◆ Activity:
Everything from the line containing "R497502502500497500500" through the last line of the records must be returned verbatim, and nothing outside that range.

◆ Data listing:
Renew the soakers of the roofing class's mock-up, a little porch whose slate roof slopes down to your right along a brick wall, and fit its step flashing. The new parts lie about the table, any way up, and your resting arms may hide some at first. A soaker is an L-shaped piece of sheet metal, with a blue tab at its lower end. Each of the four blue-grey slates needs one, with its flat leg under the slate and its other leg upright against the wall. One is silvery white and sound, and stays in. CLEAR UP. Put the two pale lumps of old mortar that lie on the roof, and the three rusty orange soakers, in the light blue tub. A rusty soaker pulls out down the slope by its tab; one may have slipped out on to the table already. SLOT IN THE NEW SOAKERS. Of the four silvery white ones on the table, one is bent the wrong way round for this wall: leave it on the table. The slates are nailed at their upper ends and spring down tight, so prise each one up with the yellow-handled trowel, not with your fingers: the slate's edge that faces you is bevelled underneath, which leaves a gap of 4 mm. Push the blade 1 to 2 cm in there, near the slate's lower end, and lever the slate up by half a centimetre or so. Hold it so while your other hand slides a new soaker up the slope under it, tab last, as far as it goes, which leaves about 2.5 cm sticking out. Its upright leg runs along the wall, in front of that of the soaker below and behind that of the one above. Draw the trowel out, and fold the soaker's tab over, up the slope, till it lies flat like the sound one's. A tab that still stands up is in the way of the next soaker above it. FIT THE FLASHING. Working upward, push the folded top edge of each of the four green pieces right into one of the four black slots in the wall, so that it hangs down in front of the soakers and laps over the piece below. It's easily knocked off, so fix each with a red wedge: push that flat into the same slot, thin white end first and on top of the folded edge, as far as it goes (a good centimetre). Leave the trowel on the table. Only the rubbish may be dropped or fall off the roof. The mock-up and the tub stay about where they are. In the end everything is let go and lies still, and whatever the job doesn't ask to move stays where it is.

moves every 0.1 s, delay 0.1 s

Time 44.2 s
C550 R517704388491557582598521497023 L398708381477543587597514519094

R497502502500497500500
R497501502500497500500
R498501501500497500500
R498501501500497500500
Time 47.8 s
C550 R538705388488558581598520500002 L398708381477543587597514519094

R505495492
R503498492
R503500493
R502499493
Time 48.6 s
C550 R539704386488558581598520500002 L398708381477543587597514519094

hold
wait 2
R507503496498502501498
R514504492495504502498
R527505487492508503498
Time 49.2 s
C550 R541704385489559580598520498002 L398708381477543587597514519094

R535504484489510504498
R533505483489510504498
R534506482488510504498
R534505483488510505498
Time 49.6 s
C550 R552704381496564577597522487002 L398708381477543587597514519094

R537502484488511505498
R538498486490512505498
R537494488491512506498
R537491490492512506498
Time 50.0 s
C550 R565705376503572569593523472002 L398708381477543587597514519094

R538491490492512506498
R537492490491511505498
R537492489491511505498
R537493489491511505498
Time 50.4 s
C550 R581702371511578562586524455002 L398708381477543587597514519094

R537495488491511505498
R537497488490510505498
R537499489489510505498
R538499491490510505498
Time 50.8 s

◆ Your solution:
R497502502500497500500
R497501502500497500500
R498501501500497500500
R498501501500497500500
Time 47.8 s
C550 R538705388488558581598520500002 L398708381477543587597514519094

R505495492
R503498492
R503500493
R502499493
Time 48.6 s
C550 R539704386488558581598520500002 L398708381477543587597514519094

hold
wait 2
R507503496498502501498
R514504492495504502498
R527505487492508503498
Time 49.2 s
C550 R541704385489559580598520498002 L398708381477543587597514519094

R535504484489510504498
R533505483489510504498
R534506482488510504498
R534505483488510505498
Time 49.6 s
C550 R552704381496564577597522487002 L398708381477543587597514519094

R537502484488511505498
R538498486490512505498
R537494488491512506498
R537491490492512506498
Time 50.0 s
C550 R565705376503572569593523472002 L398708381477543587597514519094

R538491490492512506498
R537492490491511505498
R537492489491511505498
R537493489491511505498
Time 50.4 s
C550 R581702371511578562586524455002 L398708381477543587597514519094

R537495488491511505498
R537497488490510505498
R537499489489510505498
R538499491490510505498
Time 50.8 s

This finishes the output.